While large spreads of federal lands technically may be open for oil and natural gas exploration, producers still are prevented from drilling on them because of restrictions in their leases and a severe backlog of drilling permitting requests, the president of the American Petroleum Institute (API) said last week.

Industry critics fail to acknowledge that there are major obstacles to developing trillions of cubic feet of natural gas that lie beneath nearly half of all federal lands in western states, API’s Red Cavaney said in a March 27 letter to Rep. Barbara Cubin (R-WY), chair of the House Resources Subcommittee on Energy and Mineral Resources.

He argued that members of the Natural Resources Defense Council (NRDC) and the Wilderness Society during a March 15 hearing of the subcommittee provided “significant distortions” in their calculations of the amount of federal lands that are off-limits to producers.

“Importantly, they gloss[ed] over the most significant point: the percentage of government lands available for leasing is a meaningless figure without knowing whether the leases can be developed,” Cavaney wrote.

The NRDC and Wilderness Society officials “surgically selected certain data, and omitted other significant data to attempt to prove their inaccurate assertions,” he said. For example, the Wilderness Society estimated that only about 3.5% of the federal lands in certain western states under the supervision of the Bureau of Land Management (BLM) are closed to producers. But, Cavaney noted, it failed to point out that the National Petroleum Council (NPC) has identified another 3.2% of BLM lands that are subject to “no surface occupancy.” The combined 6.7% represents 15% of all the natural gas resources on BLM lands.
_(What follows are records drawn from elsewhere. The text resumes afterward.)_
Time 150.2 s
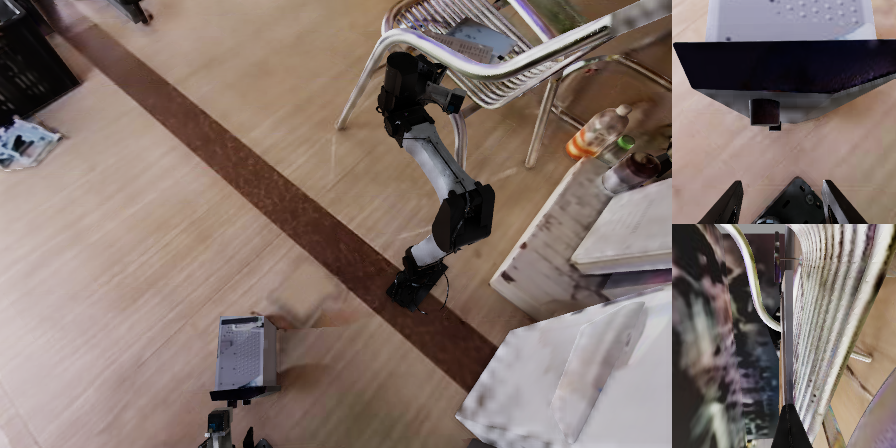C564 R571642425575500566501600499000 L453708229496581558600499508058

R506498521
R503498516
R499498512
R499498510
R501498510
Once lease restrictions are factored in, the society conceded that producers are denied access to another 32% of BLM lands. But it neglected to report that these lease limitations — seasonal and other non-standard stipulations in leases — are responsible for taking about 47% of the gas resources under BLM’s control off the table for producers, Cavaney said. Even more telling, he noted, is that 38.7% of all BLM lands are either off-limit lands or are subject to lease restrictions, which affects 62% of the gas resources on BLM-supervised lands.

Moreover, he said that the BLM wasn’t the only federal agency putting restrictions on producers. There are the U.S. Forest Service, the Bureau of Indian Affairs and the departments of Energy and Defense. The NPC estimates about 137 Tcf of gas resources that lie beneath federal lands in the Rockies are either off limits to exploration or are heavily restricted, Cavaney said. This is nearly half of the natural gas resources on all federal lands in the region, he noted.

Also, “inadequate agency resources in many BLM offices and required but outdated resource management plans often make it difficult to get drilling permits, seriously delaying viable projects for up to 100 days or sometimes years,” according to Cavaney. “In the Rawlins, WY, BLM office, for example, thousands of applications for permits to drill are awaiting action because of manpower shortages. In the Buffalo, WY, office, thousands more cannot even be submitted because the resource management plans for the coal-bed methane plays in the area are woefully out of date.”